Очень громко

В музее была тишина. Ларри шёл по мёртвым залам, смотрел в глаза экспонатам, вспоминал. Но не помнил ни одну ночь, когда было бы так тихо, ни один рассвет. Даже когда все расходились по местам, они часто оставляли музыку, чтобы было «не так страшно». Потом, почти сразу, приходил Макфи, разводил очередную драму за каждую пылинку. Набегали первые посетители, экскурсоводы. Всегда что-то шумело.

Теперь все спали. Тилли уже звонила ему днём, восхищенно кричала в трубку. Он только посмеивался. Сам еще не до конца осознал: в его музее теперь тихо. Его музей теперь мёртв.

Он пришел только две ночи спустя. Ему нужно было убедиться, что всё действительно закончилось. Пустые залы навевали тоску. Он мог лишь вспоминать, как громко здесь когда-то играла музыка, крутились фильмы, ходили толпы людей и зверей. Говорили на разных языках, шутили на разные темы, обсуждали разные вопросы. Танцевали разные танцы и играли в разные игры. Были семьёй. И всегда было громко.

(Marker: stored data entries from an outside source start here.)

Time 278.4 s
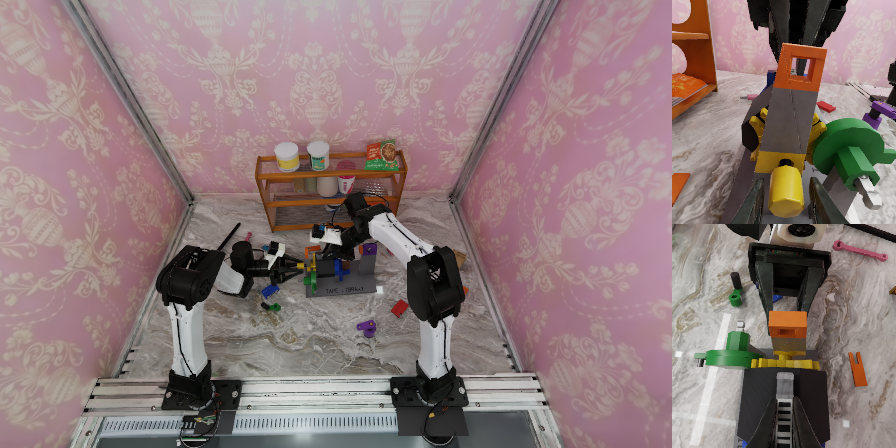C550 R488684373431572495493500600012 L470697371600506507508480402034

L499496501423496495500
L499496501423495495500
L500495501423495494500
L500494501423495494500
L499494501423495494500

Он долго стоял в пустом египетском зале. Шакалы не шевельнулись, когда он прошёл мимо, не проводили привычным тяжелым взглядом, не лязгнуло оружие в их руках. Тихо было. И пусто. Захотелось взять телефон, позвонить Тилли, попросить: «Позови Акменра, мне надо сказать ему, что я опять налажал». Впрочем, Ак и так это прекрасно знал. Так бы и ответил: «Я знаю, Ларри, а теперь, если тебе больше нечего добавить, я бы предпочёл провести время со своей семьёй. Ты же для этого меня здесь оставил?». И был бы прав.

Ларри вернулся обратно в холл. Тедди смотрел в пустоту, Рекси — на входную дверь. Ларри смотрел на них — и не мог понять, что опять натворил. Куда он теперь без них всех?

Тишина давила на уши.

А потом он услышал звук. Тук. Тук. Тук.

Теперь в пустынных залах было слышно, как бьётся его разбитое сердце. Слишком громко.